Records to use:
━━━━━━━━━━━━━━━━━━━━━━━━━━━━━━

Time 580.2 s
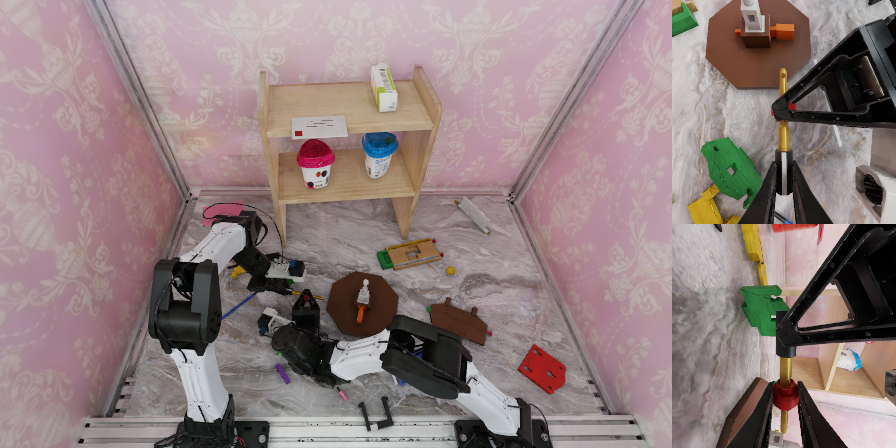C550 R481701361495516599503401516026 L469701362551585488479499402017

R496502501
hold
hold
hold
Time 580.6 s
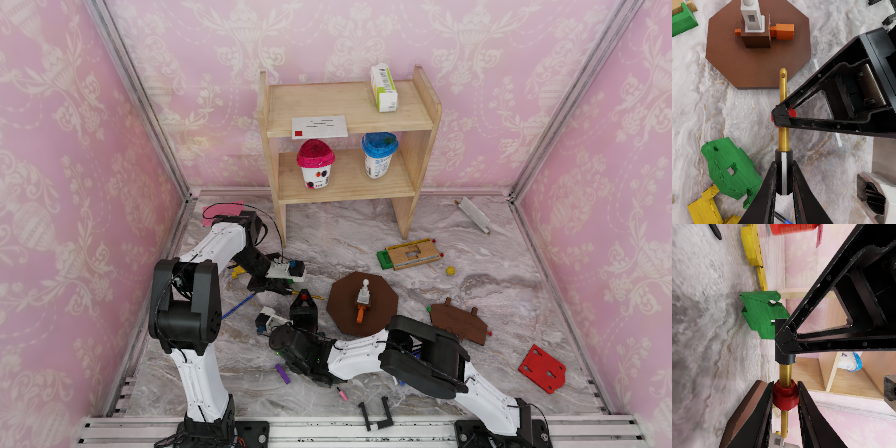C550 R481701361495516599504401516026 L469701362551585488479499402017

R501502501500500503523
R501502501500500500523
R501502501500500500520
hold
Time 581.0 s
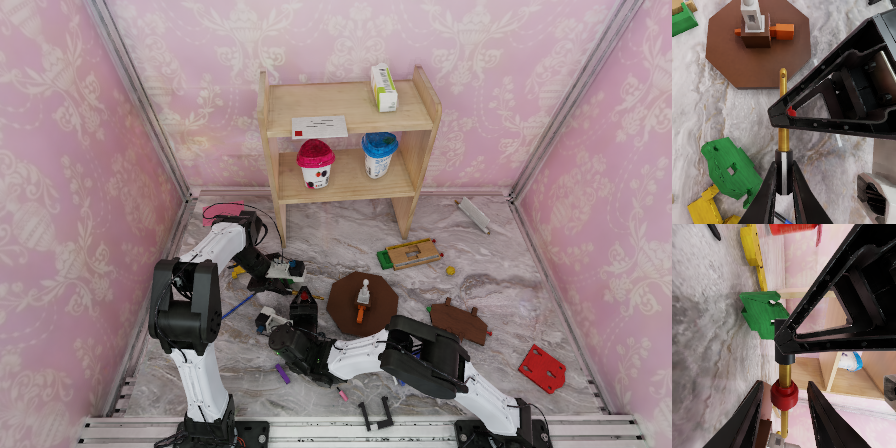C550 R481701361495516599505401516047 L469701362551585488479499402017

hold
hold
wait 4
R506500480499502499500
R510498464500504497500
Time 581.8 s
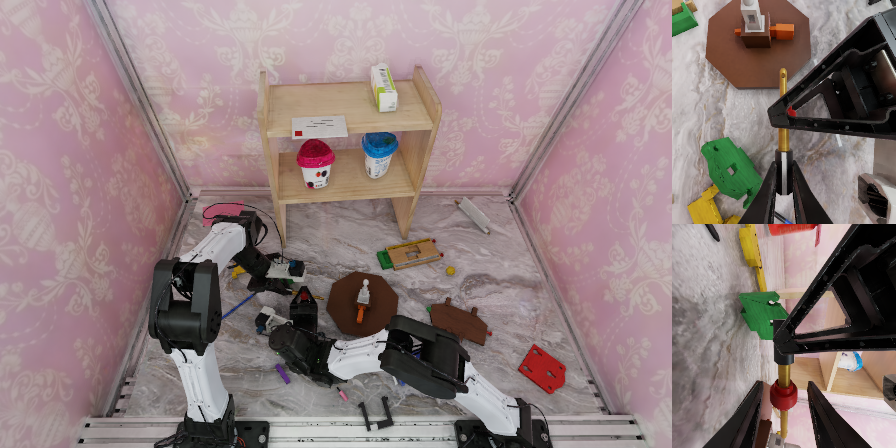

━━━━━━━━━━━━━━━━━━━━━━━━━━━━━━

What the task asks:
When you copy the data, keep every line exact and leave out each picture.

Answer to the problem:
Time 580.2 s
C550 R481701361495516599503401516026 L469701362551585488479499402017

R496502501
hold
hold
hold
Time 580.6 s
C550 R481701361495516599504401516026 L469701362551585488479499402017

R501502501500500503523
R501502501500500500523
R501502501500500500520
hold
Time 581.0 s
C550 R481701361495516599505401516047 L469701362551585488479499402017

hold
hold
wait 4
R506500480499502499500
R510498464500504497500
Time 581.8 s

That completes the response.